Compare ora il classico sigillo della divisone antipirateria dell’FBI in luogo delle pagine dei tre siti, che promettevano di ” scaricare gratuitamente applicazioni normalmente a pagamento “, di ” rendere il sistema operativo open source realmente op , di ” essere qualunque cosa VOI lo facciate diventare “. Per le autorità statunitensi non si trattava che di “domini coinvolti nella distribuzione illegale di copie di applicazioni per cellulari Android coperte da copyright”.
L’operazione di sequestro, spiega un comunicato del DoJ, ha portato all’emissione di nove mandati di perquisizione e, pare, ancora a nessun fermo. È stata condotta su scala internazionale: sono state coinvolte, oltre agli uffici dei procuratori generali di diversi stati USA, le forze dell’ordine di Francia e Paesi Bassi. Una collaborazione necessaria a indagare su materiale stoccato su server localizzati all’estero . Per il sequestro è bastato invece l’ordine del magistrato: gli States ritengono di poter agire su domini .com , .net e .org registrati all’estero perché comunque gestiti da registrar americani.
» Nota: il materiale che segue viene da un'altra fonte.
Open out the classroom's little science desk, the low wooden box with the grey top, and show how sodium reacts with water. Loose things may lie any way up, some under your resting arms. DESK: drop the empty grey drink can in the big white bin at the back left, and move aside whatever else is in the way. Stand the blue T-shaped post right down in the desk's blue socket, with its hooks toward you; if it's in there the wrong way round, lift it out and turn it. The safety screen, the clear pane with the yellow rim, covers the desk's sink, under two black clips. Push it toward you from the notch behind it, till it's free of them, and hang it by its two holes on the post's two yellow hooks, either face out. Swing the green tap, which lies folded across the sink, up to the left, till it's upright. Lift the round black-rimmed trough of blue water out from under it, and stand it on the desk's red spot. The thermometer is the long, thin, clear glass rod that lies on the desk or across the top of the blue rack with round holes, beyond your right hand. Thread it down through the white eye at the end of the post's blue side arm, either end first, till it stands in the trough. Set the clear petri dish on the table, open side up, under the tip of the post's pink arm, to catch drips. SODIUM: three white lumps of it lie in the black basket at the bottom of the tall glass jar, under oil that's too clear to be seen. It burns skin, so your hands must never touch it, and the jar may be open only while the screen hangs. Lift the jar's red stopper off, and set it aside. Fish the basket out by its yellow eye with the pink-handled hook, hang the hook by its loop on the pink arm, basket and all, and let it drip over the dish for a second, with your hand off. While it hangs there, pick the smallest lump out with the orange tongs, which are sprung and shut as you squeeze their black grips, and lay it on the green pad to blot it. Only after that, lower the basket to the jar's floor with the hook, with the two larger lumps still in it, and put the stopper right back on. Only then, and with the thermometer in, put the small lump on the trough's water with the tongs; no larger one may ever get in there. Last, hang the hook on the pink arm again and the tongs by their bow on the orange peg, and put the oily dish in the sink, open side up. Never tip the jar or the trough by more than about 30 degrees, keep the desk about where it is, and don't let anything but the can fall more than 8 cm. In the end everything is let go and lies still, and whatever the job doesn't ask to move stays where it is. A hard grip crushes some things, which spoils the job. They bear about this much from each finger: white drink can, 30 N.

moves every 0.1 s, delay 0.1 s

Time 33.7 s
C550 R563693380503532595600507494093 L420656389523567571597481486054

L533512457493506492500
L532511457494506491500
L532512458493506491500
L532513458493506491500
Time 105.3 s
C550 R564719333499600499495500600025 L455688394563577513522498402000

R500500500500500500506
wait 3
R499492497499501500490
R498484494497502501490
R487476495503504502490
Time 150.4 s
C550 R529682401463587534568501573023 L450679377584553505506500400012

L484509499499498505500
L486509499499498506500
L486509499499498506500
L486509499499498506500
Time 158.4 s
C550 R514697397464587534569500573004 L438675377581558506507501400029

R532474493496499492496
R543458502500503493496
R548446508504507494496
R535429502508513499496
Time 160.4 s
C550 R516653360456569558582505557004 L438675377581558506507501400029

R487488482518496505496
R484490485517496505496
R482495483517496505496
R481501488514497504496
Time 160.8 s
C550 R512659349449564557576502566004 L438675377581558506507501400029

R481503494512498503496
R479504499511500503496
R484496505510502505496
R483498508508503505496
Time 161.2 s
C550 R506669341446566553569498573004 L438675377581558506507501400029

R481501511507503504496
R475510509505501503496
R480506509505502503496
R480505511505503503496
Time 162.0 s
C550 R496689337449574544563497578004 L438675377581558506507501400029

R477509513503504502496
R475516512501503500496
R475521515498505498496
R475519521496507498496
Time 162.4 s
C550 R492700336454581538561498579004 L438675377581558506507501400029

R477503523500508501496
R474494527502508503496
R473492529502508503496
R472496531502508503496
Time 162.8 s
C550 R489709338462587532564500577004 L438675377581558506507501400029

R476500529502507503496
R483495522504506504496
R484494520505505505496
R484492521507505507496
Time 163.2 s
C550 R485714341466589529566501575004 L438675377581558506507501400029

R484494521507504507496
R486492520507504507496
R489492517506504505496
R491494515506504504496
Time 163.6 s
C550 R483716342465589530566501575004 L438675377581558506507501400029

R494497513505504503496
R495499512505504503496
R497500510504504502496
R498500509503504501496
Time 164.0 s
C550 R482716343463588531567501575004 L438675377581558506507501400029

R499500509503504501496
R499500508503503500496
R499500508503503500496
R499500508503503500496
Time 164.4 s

“Il diritto penale si applica alle app per cellulari e tablet, proprio come si applica al resto del software, alla musica, alle opere scritte” ha spiegato uno dei procuratori coinvolti, promettendo che “continueremo a sequestrare e chiudere i siti che vendono applicazioni pirata, e a perseguire i responsabili per i loro reati”. Se il mercato nero delle applicazioni appare sempre più rigoglioso , è altresì fervente l’attività delle forze dell’ordine. Ai sequestri eseguiti sotto l’egida di Operation In Our Sites , si aggiunge dunque un nuovo filone: “le applicazioni software sono un elemento che sta diventando sempre più essenziale per l’economia e la cultura creativa del nostro paese”, spiegano le autorità statunitensi, assicurando che si farà tutto per “proteggere i creatori di queste applicazioni e di altre forme di proprietà intellettuale da coloro che cercano di rubarla”.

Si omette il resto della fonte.